場所は旧ストラテラ邸。つまるところガルデスタの住居であり、現在は新たにガルデスタへの就任が決まったシグルズの住処だ。
その庭、あのときと同じ舞台で、あのときを焼き直すかのように、塗りつぶすかのように、俺への感謝状の授与式が行われている。
やはりあのときと同じように大勢の人が集まり、俺が頭を下げると同時に盛大な拍手が湧いた。注目。称賛。求めていたはずのものが今まさに俺へと向けられている。
だというのに、満たされないのはなぜなのだろう。
昨日の今日だからかもしれない。ストラテラを始め、少なくない命が失われた。一晩寝たからといって忘れられることじゃない。

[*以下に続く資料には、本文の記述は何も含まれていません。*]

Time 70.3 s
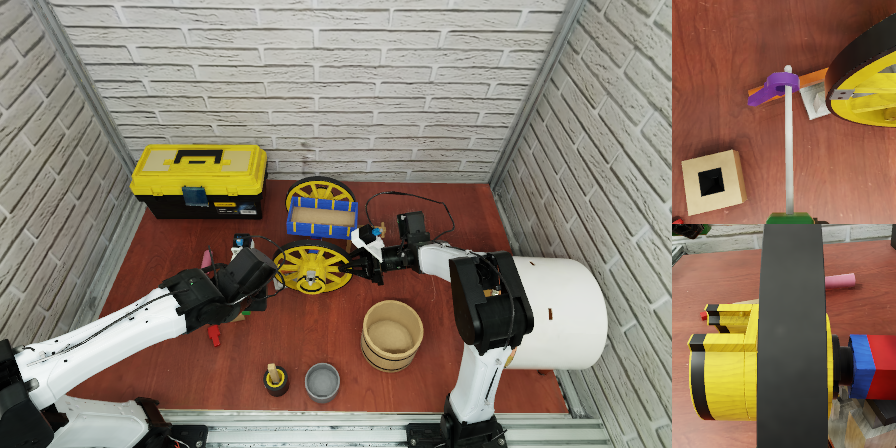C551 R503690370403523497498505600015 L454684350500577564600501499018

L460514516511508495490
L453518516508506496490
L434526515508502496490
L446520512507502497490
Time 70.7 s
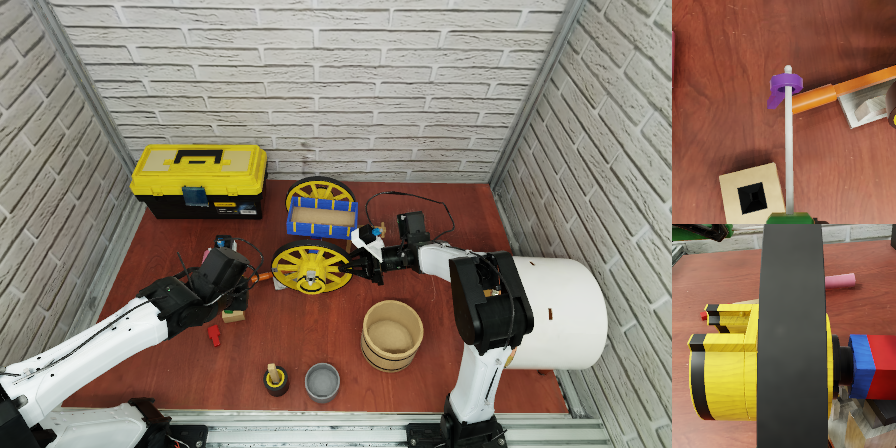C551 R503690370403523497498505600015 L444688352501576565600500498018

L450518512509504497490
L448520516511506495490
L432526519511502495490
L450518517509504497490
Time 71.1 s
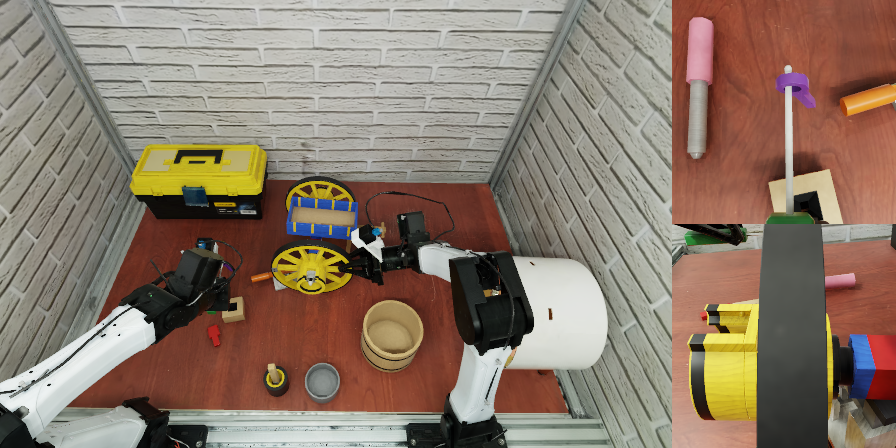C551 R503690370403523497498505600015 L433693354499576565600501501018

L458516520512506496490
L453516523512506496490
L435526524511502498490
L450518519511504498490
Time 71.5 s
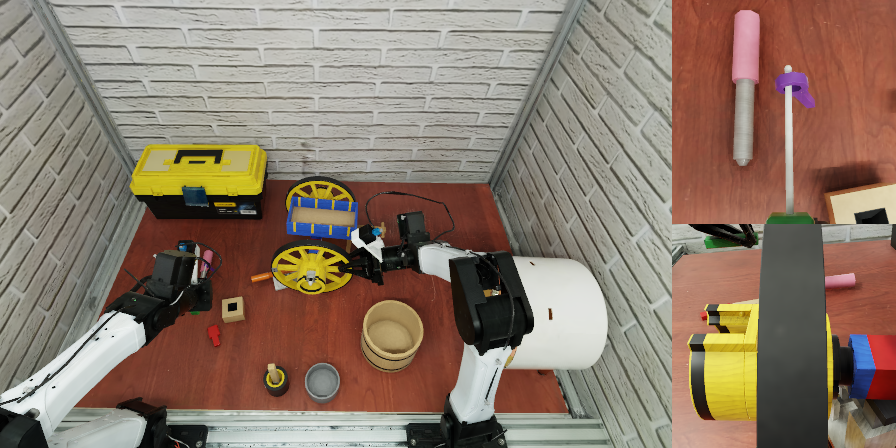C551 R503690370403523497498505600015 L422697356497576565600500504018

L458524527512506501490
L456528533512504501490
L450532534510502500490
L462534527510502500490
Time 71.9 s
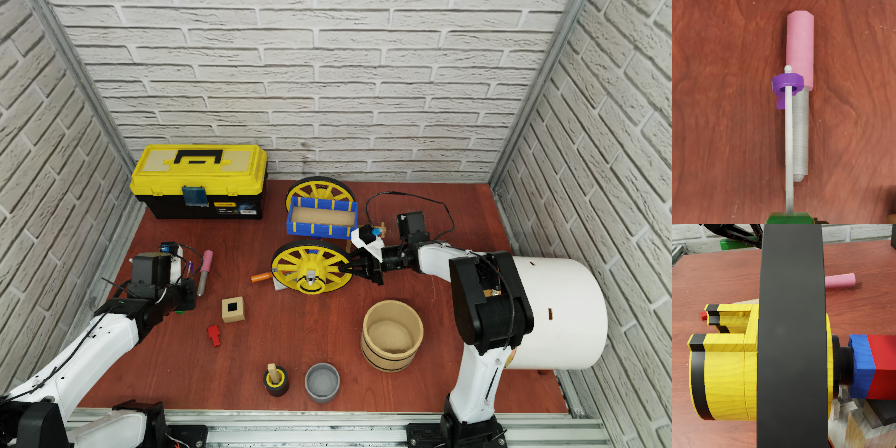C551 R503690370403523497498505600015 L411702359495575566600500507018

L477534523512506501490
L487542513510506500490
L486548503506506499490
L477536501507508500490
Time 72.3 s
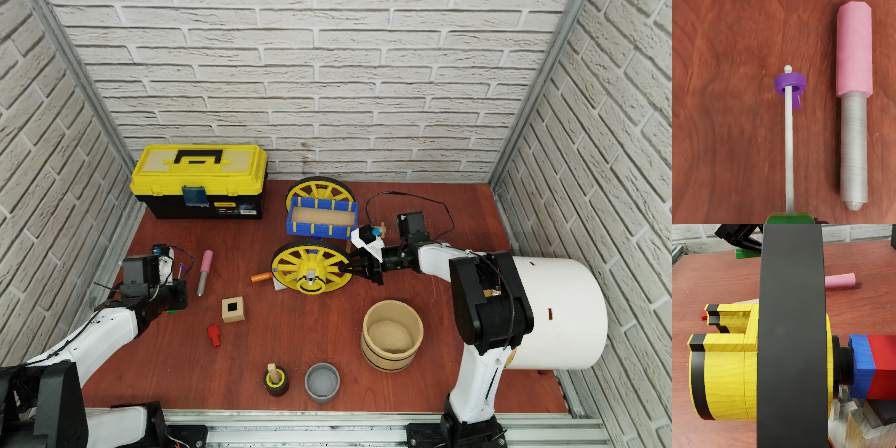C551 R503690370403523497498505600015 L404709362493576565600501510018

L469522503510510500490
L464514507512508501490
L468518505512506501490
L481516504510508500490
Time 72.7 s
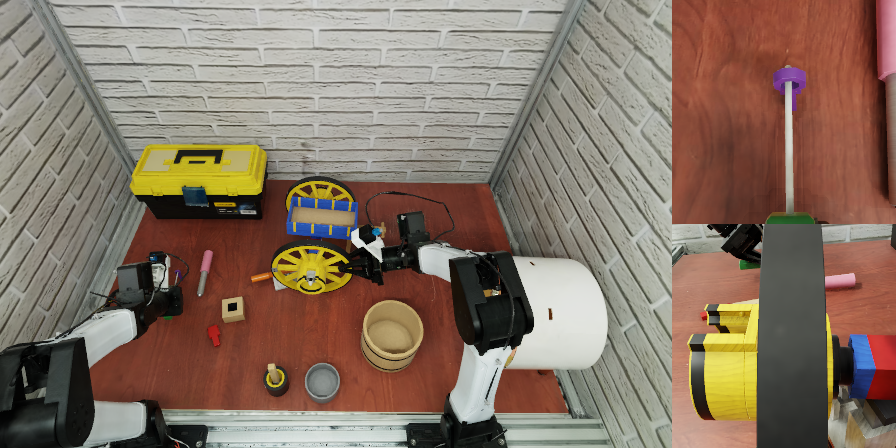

あるいは昨夜の夢のせいかもしれない。魔術陣を刻んでもらった翌日に見た壮絶な夢。あの日以来となるあれを昨夜にも見た。刺され、燃やされ、刻まれる夢だ。おかげで寝覚めは最悪で、今もまだ胸のあたりに吐き気がわだかまっている。
さらに、ユリの母親の件も色濃い影を落としている。結局あの後ユリの母親は路上で倒れているのが発見され、地下牢に収容されたらしい。 一貫して無実を主張しているということだけは噂として流れてきている。
事情が事情なのでこの場にユリはいない。
どれも素直に喜べない理由としては十分なのだが、それだけでもないような気がする。もっと根本的な、本質的な部分の話だ。この状況はどこか俺の求めていたものとは違うような気がする。よくわからないけど、満たされない感じ。
とにかくもっと功績を上げればいいのかもしれない。一回くらいのまぐれでは本当の意味で認められているとはいい難い。継続してこれくらいの、いや、もっと大きな武勲を上げて英雄としての立場を確固たるものにする。そうすれば渇きも消えるかもしれない。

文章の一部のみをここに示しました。